Я бы лучше отнял ее еще тогда – вероятно, чуть ниже колена, или, по крайней мере, начал бы там.
– А что теперь? – я страшусь ответа.
– Теперь… даже не знаю. Вам уже никогда не ходить на ней – по крайней мере нормально. По большей части это зависит от того, насколько больно вам будет. Несомненно, нервы получили большие повреждения. Я бы рекомендовал вам попытаться ходить, уж как сумеете, в ближайший месяц-два. Если боль будет несносной – каковой, подозреваю, она и будет, – мы отнимем ее под коленом. Большая часть ощущений идет от стопы; там больше нервов. Сие даст вам некоторое облегчение. – И будто предвосхищая мое отчаяние, добавляет: – Мы здесь боремся не только с болью. Тщеславие тоже нельзя сбрасывать со счетов. Ни один человек не хочет лишиться половины ноги, но это не делает его человеком в меньшей степени. Лучше быть прагматичным. Вы же сами будете благодарны. И полагаю, последним фактором выступает та работа, которой вы станете заниматься, капитан… нет, майор, не так ли? Ни разу не видел майора вашего возраста.
– Когда вокруг гибнут один за другим, чины приходят быстро, – отвечаю я, оттягивая время перед другим вопросом, от которого отгораживался с того самого момента, когда рухнул тоннель. Горное дело – единственное, что я умею. – Я пока не знаю, что буду делать, когда… когда встану на ноги. – Это выражение как-то само собой приходит на язык.
– Кабинетная работа будет… э-э… благоприятна для вашей диспозиции, если вы сумеете сыскать таковую. – Кивнув, он встает. – Что ж, тогда все, позвоните мне или напишите через месяц. – И он вручает мне карточку со своим адресом в Лондоне.
– Спасибо вам, доктор, искреннее спасибо.
– Ну, мне было как-то несподручно отклонить просьбу лорда Бартона. Мы припомнили наши деньки в Итоне, а когда он мне сказал, что вы герой войны и что его малышка очень настаивает, и он опасается, что если я не посмотрю, это совсем разобьет ей сердце, я сел на поезд на следующий же день.
В коридоре слышится грохот, будто кто-то сшиб что-то с полки. Мы с доктором Карлайлом оба смотрим в направлении шума, но ни один из нас не говорит ни слова. Он собирает свой черный саквояж и встает.
– Я оставлю Хелене наставление о том, как перевязывать ногу. Удачи вам, майор.
5 августа 1917 года
Минуло два месяца, и я уже месяц как «хожу». По большей части ковыляю. В удачные дни с помощью трости – просто хромаю.
Карлайл приезжал на прошлой неделе полюбоваться моими колченогими подвигами. Стоя рядом с Хеленой, он радовался, как гордый владелец на собачьей выставке.
Несправедливый попрек. И вовсе не заслуженный человеком, который был так добр ко мне.
Пилюли. Они притупляют боль – да и все остальное, в том числе и мои мысли. Они делают меня бесчувственным, когда действуют, и злым, как осиное гнездо, когда действие их кончается. Вести сражения в собственном рассудке – странная пытка. Пожалуй, я предпочел бы стрелять по людям кайзера; там я хотя бы знал, на чем стою, и мог получить передышку, когда покидал фронт. Недели ходьбы, глотания таблеток и новых усилий посеяли в моей душе новый страх: что я никогда не избавлюсь от присосавшейся ко мне твари, неустанно подзуживающей меня утолять боль. Мне нужны пилюли, без них я не могу и не хочу. Я обменял дьявола – настойку опия – на пару костылей: один под мышкой, а второй в кармане.
Карлайл говорит, что моя походка станет улучшаться по мере того, как я буду «знакомиться с ногой» и определю минимальную приемлемую дозу пилюль от боли. Говорить легко.
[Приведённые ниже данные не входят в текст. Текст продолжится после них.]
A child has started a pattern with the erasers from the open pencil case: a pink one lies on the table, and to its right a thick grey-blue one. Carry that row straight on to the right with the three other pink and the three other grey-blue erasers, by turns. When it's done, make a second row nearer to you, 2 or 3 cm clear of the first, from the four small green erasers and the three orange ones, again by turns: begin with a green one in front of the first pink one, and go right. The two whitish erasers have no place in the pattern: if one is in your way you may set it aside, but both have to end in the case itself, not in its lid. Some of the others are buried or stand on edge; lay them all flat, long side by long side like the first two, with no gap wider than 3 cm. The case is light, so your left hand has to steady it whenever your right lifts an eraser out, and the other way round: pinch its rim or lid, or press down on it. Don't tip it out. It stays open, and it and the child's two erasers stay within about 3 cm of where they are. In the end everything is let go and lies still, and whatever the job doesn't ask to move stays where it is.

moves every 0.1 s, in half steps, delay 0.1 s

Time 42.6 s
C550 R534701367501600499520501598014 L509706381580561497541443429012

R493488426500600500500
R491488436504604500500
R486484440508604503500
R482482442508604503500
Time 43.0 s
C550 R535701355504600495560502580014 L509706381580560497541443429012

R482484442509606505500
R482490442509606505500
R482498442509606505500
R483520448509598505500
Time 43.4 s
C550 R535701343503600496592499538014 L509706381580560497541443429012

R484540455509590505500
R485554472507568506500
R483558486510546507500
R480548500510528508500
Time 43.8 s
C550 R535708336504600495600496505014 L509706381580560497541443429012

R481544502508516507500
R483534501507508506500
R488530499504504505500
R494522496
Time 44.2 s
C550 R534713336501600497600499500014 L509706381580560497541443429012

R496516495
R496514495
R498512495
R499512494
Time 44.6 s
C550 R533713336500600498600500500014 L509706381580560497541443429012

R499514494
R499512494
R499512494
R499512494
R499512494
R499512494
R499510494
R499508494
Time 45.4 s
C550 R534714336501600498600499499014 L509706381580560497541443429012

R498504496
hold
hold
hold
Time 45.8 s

Но не к пилюлям я пристрастился более всего за месяцы, прошедшие с той поры, как покинул госпиталь. Таких, как она, я еще не встречал.
Одна лишь мысль съехать от нее, сказать «прости» повергает меня в ужас. Я знаю, что хотел бы сделать: взять ее за руку, сесть на корабль и отплыть прочь из Гибралтара, прочь от войны, прочь от прошлого, и начать сызнова – где-нибудь в безопасном месте, где наши дети могли бы расти, не зная горя.
Уже почти три, а я не принял за весь день ни пилюли. Хочу иметь ясную голову, когда буду говорить с ней. Не хочу упустить ни малейшего нюанса, несмотря на боль – будь то в ноге или сердце.
Мне потребуется весь мой ум. Может быть, дело в ее британском воспитании с его стоицизмом и суховатым юмором, а может, в двух годах работы в полевом госпитале, где эмоции так же заразны и опасны, как инфекции, с которыми там борются, но вникнуть в мысли этой женщины почти невозможно. Она смеется, она улыбается, она полна жизни, но никогда не теряет самообладания, никогда лишнего слова не скажет, ничем не выдаст свои мысли. Я бы отдал вторую ногу, только бы знать, что она на самом деле чувствует по отношению ко мне.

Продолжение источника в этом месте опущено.